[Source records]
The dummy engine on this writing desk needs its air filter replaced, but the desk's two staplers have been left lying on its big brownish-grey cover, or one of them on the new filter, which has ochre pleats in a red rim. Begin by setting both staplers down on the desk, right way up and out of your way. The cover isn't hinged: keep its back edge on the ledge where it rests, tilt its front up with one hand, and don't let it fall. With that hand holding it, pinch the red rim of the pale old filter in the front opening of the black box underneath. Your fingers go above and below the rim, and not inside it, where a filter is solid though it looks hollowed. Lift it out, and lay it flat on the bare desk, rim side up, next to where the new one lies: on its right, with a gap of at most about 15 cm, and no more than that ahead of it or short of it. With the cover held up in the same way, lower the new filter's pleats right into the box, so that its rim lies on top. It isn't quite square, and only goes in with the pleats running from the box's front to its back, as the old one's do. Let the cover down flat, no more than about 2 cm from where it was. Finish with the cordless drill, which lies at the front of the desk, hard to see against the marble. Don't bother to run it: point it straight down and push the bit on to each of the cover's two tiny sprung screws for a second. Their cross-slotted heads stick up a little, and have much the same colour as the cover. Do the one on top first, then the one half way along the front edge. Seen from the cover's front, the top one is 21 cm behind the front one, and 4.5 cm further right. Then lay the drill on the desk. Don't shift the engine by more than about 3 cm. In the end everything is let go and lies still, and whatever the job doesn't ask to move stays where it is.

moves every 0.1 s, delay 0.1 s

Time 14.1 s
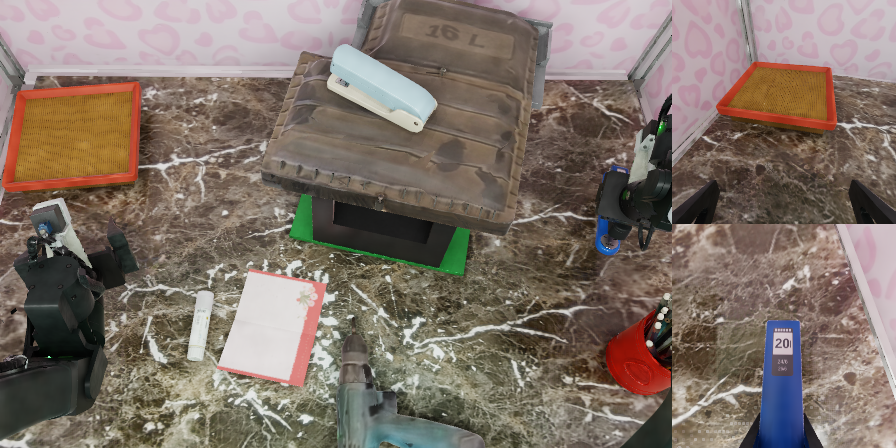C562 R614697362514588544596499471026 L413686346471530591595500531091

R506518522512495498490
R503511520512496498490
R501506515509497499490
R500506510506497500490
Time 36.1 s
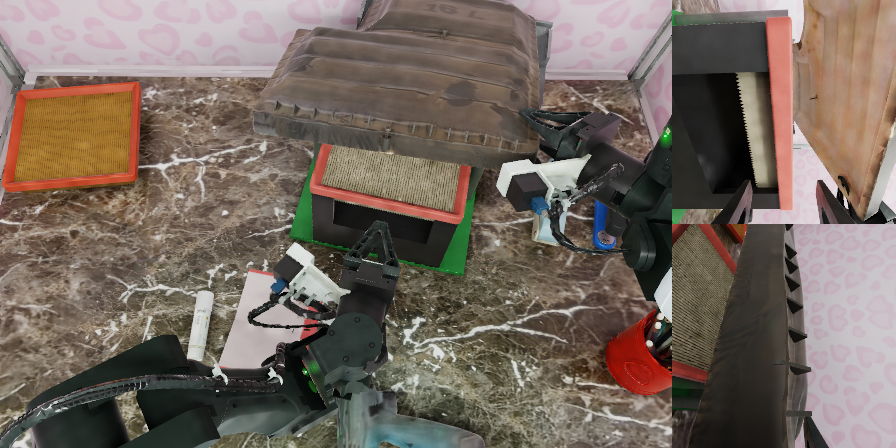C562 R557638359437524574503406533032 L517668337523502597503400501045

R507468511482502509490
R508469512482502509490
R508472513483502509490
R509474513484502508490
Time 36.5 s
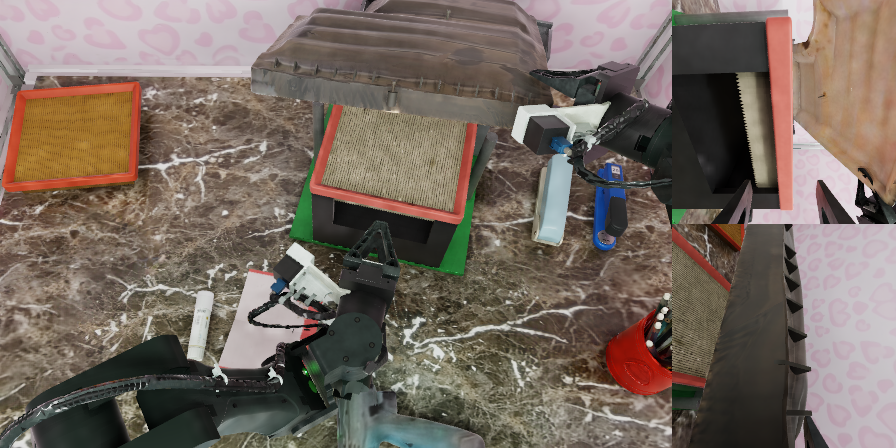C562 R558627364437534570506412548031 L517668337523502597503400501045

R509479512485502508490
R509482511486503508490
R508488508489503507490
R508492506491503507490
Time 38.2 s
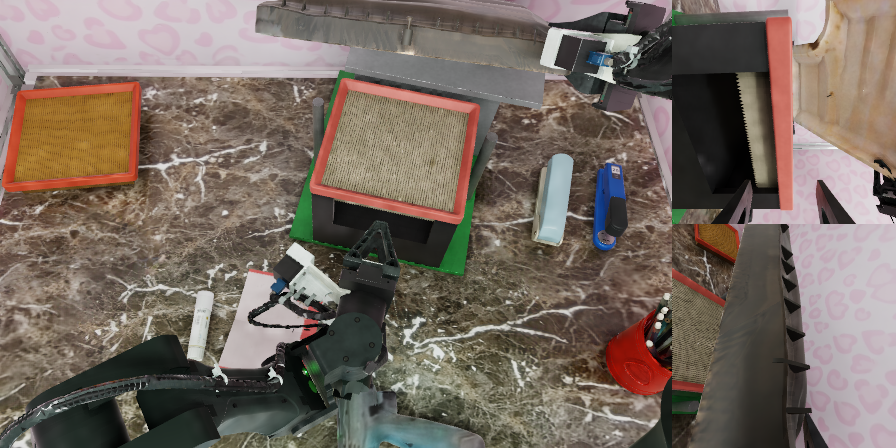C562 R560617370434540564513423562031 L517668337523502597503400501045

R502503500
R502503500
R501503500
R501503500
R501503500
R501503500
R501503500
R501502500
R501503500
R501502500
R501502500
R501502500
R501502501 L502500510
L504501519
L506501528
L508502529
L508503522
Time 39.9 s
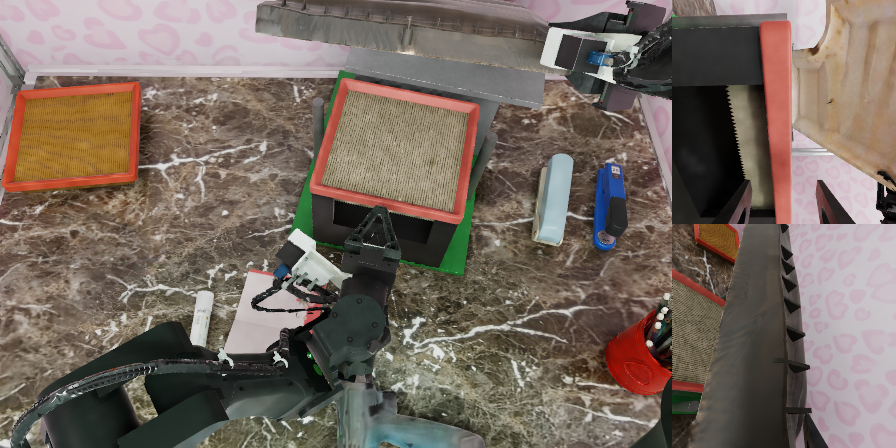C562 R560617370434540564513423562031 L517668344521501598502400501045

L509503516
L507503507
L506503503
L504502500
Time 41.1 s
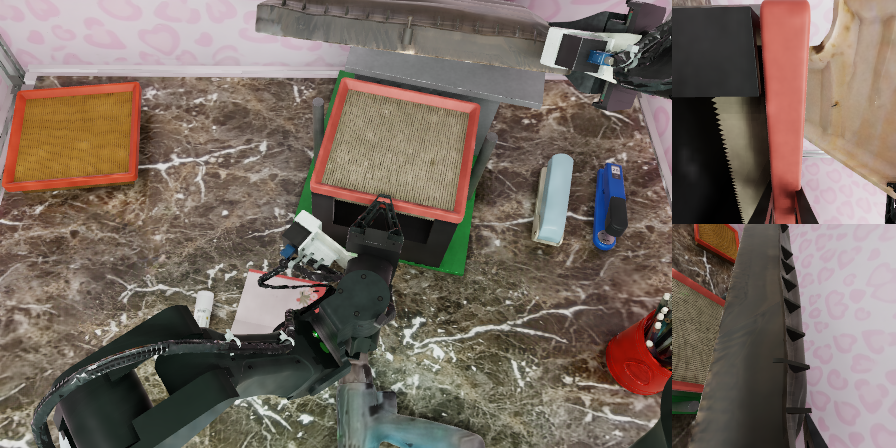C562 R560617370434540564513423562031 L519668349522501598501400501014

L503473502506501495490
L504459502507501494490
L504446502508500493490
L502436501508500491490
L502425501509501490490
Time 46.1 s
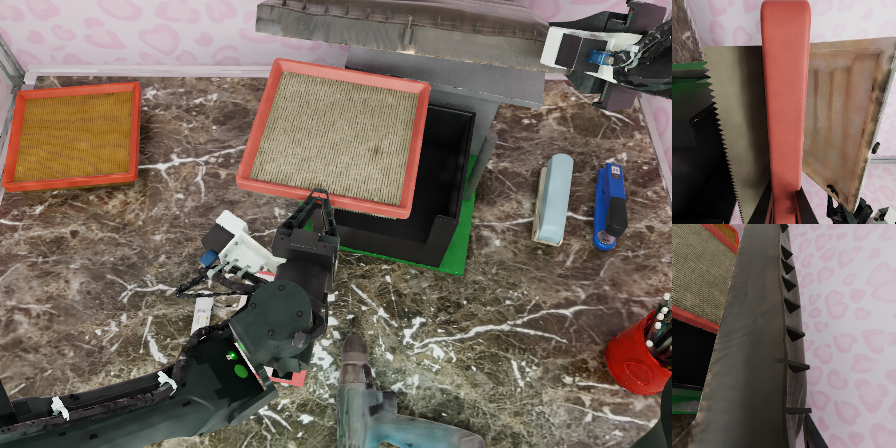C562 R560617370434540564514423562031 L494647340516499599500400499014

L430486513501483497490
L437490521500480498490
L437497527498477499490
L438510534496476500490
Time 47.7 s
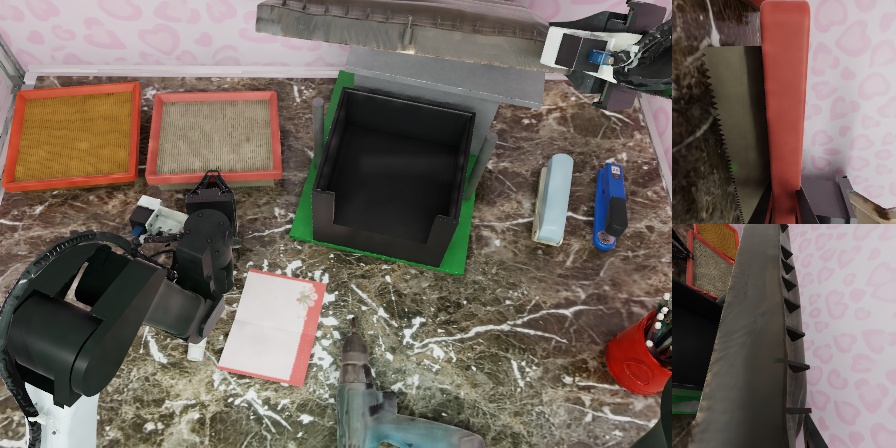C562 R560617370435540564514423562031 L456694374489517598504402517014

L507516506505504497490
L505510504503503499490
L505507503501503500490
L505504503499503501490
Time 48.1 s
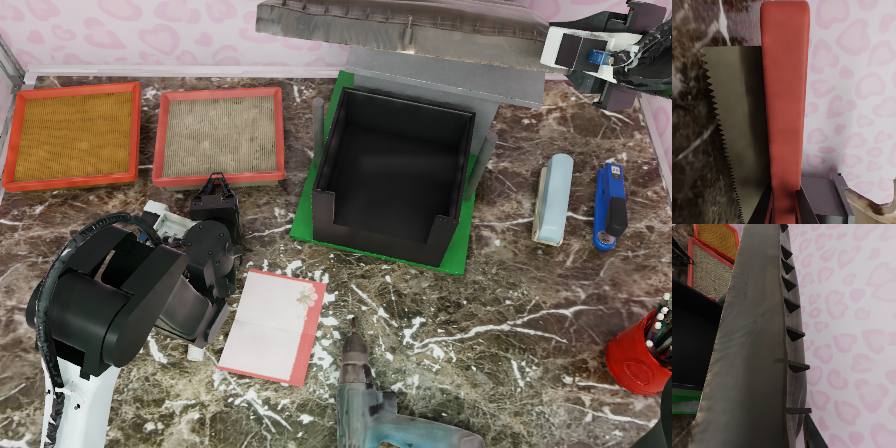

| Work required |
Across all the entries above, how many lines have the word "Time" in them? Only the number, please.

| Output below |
9